Decades-old Computer Services (CSI) FinTech will be acquired for $1.6B

Showing that the regtech industry remains robust to economic headwinds, private equity firms Centerbridge Partners and Bridgeport Partners today announced plans to acquire the publicly-traded Computer Services, Inc. (CSI), a provider of payments processing and regulatory compliance services, for $1.6 billion in an all-cash deal. Centerbridge and Bridgeport note that the deal, if approved by shareholders and regulators as they expect in Q4 2022, will net CSI shareholders a 53% premium over CSI’s closing stock price as of August 19. CSI’s board unanimously approved the plan to take the company private; post-acquisition, its stock will no longer be listed on the public market. Throughout the 1980s, CSI built a network of data centers, began selling its first PC software, and developed what it claims was one of the first online ATM systems.

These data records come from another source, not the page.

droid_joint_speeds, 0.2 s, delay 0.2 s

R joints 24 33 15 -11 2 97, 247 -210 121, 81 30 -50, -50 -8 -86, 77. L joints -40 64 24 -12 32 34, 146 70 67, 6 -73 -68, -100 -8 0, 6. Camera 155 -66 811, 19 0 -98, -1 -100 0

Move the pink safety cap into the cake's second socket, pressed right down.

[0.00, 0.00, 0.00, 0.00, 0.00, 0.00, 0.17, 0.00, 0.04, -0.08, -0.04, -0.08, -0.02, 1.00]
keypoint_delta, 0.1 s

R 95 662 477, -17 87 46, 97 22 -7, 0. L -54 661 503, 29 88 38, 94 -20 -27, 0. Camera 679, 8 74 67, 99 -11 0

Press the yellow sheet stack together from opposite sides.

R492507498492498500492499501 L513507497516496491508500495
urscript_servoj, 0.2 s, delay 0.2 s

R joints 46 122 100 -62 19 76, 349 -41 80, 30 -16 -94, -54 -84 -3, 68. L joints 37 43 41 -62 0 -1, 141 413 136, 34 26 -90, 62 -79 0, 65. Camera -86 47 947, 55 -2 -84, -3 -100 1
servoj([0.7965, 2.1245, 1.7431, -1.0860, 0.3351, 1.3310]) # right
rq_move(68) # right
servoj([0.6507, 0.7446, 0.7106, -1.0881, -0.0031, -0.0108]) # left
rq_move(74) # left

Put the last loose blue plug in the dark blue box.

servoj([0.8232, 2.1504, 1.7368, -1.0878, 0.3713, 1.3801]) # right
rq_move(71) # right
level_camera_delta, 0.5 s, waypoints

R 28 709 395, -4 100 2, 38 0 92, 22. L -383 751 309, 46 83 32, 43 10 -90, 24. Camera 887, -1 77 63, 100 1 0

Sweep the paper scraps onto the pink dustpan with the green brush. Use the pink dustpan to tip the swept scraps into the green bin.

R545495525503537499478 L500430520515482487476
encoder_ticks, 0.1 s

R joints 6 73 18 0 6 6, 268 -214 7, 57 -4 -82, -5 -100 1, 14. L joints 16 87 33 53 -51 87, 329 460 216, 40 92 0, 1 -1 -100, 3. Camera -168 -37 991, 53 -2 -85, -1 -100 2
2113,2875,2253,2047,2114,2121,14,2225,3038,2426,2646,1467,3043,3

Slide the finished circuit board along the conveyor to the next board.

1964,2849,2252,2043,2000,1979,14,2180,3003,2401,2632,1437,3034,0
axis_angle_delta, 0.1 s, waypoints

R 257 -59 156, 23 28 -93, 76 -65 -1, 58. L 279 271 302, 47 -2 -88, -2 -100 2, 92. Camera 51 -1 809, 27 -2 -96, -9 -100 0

FinTech SumUp raised $0.6B led by Bain Capital Tech Opportunities

And when you consider all of the elements that go into buying and selling goods and services, there are a lot of areas left for SumUp to tackle — big data analytics, more tools to build, manage and optimize, online sales experiences for its customers, more technology to use to improve how items are sold in physical commerce experiences and so on — all areas that SumUp can approach either through building its own technology, or indeed through more M&A. The solution for a company like SumUp — with the bread and butter of its business, point of sale payments, fundamentally a part of that in-person commerce experience — has been to diversify and double down on a wider array of services for its small business retailers customers. Nevertheless, turning that statistic around, POS payments still represents the bulk of the company’s revenues, so 60% growth is not just a testament to SumUp being able to grow that business in the last two years, but also the fact that in-person and point-of-sale payments remained active areas for transactions. To that end, it has used significant chunks of the debt it’s raised to date for acquisitions and to build out more services beyond POS payments, in areas like business banking (the basic version of which it throws in as a freebie), online payments and business services around both.

Financial Services startup Stenn raised $50M led by Centerbridge Partners LP

Stenn — which applies big data analytics, taking a few datapoints about a business (the main two being what money it has coming in and going out based on invoices) and matching them up against an algorithm that takes some 1,000 other factors into account to determine its eligibility for a loan of up to $10 million; and on the other side taps a network of institutions and other big lenders to provide the capital for that financing — has raised $50 million in equity funding to expand its business after seeing accelerated growth.